But beyond that, the housewife model is what makes male superiority in the workplace possible, and creates disincentives to more family-friendly workplace policies. Men who have stay-at-home wives literally have nothing other than work to worry about. They have someone who is raising their kids, cooking them dinner, cleaning the house, maintaining the social calendar, taking the kids to doctor’s appointments and after-school activities, getting the dry-cleaning, doing the laundry, buying groceries and on and on (or, in the case of 1% wives, someone who coordinates a staff to do many of those things). That model enables men to work longer hours and be more productive; women in the workplace cannot compete (yes, stay-at-home dads exist, but there are a few thousand of them in the United States, making them uncommon enough to be insignificant for the purposes of this conversation). And of course men see that women can’t compete, and it cements their view that women aren’t as capable, and they end up mentoring bright young men who in turn rise up the ranks. And then the “opt-out” women opt out, and a bunch of other women who wouldn’t have opted out see that there’s not really a place for them and they don’t rise to the top either. And because women are the ones who are constantly treated to discussions on “how to balance work and family,” we feel like that’s our responsibility. Corporate cultures that are built around a man-and-housewife model aren’t exactly family-friendly in the first place, and making them really change is going to be impossible unless men are forced to change their behavior. So far, the corporate response to large numbers of women leaving has been to make it easier for women to leave. “Family-friendly” policies at places like law firms and big banks end up amounting to, “you can work part-time” — which means four days a week, and means you’re never going to achieve the highest-level positions, and is a path really only utilized by women. The men who have always been the most powerful go right on ahead maintaining that power, and they don’t even have to consider their own “work-life balance” because someone else is taking care of the entire “life” part. If none of those men had stay-at-home wives – if the men currently occupying the highest-level jobs in the world had to take as much responsibility for childcare and homecare as working mothers — you can bet that corporate culture would look very different.

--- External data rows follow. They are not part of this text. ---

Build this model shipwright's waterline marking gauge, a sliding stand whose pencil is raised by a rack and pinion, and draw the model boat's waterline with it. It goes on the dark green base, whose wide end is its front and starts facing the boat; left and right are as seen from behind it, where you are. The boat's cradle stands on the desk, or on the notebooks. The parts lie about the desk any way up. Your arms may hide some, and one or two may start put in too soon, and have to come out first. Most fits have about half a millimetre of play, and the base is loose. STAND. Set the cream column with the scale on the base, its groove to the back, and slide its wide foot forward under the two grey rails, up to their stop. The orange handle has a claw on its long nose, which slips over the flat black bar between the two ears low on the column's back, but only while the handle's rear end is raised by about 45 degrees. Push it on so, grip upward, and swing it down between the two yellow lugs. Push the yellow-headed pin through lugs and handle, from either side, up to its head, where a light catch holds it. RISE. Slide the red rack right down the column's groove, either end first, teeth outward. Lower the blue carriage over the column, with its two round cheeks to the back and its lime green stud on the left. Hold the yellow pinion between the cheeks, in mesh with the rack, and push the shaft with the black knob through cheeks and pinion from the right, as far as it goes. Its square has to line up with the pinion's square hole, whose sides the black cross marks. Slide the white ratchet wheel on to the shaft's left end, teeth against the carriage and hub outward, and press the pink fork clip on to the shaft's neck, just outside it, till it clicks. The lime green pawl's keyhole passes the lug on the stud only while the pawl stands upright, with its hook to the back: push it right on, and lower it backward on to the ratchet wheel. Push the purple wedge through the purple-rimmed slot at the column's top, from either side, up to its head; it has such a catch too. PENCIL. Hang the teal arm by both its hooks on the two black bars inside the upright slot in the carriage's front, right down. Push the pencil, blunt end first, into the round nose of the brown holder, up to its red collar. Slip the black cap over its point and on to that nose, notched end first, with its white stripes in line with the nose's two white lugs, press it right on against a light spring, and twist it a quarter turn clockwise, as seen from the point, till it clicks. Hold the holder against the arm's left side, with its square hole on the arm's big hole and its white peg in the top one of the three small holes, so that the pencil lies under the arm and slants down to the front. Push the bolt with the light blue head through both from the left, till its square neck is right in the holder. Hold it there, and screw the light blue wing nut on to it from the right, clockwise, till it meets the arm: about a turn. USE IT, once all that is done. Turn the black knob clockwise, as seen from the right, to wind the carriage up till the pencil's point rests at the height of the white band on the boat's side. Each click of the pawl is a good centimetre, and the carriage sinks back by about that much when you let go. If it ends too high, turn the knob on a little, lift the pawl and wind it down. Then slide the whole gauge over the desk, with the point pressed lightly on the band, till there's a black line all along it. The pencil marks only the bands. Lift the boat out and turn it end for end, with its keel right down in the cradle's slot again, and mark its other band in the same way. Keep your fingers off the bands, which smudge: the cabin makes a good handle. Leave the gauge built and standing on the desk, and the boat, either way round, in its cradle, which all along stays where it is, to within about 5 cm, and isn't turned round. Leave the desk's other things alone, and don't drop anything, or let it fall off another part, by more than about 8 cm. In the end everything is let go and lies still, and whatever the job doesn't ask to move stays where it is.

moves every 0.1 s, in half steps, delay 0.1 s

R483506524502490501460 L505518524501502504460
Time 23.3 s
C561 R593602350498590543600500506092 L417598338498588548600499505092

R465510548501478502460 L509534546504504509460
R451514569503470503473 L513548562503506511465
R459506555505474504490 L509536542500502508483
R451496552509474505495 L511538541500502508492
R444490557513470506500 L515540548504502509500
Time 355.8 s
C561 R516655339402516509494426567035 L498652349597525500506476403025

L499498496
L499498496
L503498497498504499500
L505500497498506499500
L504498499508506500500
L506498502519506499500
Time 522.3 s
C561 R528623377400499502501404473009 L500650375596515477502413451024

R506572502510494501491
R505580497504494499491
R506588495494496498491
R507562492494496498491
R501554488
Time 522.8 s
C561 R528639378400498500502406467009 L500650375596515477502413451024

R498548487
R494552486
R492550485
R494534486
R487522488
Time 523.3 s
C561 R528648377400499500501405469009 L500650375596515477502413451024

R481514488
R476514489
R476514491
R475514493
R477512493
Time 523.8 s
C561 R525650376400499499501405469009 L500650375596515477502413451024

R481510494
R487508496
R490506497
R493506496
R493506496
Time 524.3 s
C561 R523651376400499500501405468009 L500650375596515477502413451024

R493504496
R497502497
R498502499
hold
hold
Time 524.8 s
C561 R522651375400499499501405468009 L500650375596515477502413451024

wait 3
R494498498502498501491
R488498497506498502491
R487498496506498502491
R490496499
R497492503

That impacts a lot more people than just your family.
And we see it – women and men. We end up building our lives around it. I’ve spoken with many of the bright young single men who are on the receiving end of high-level male mentorship. They often express a desire to have kids and a stay-at-home wife, and they ALWAYS couch it in gender-neutral terms — “It’s not that I expect my wife to stay home, it’s that I think one parent needs to stay home with the kids when they’re very young. I don’t want my kids taken care of by strangers.” And when I would say, “Well then why don’t you stay home?” the response was, “Well I would, but at the point when I’m having kids I’m going to be at a crucial point in my career and I can’t just take off a few years, so it’s not about gender, it’s just about the fact that it would be impossible for me.” To which I would say, “Well what if she had a career too, and taking several years off would be damaging to her career?” To which they would say, “Well we would obviously talk about this long before we got married, and I just wouldn’t marry someone who was in that position. It’s not sexist — there are tons of women who would love to quit their jobs and stay home, and it’s their choice, and if both partners agree then how can you say it’s sexist? It’s a private family decision.”
It’s private. I choose my choice. She chooses her choice.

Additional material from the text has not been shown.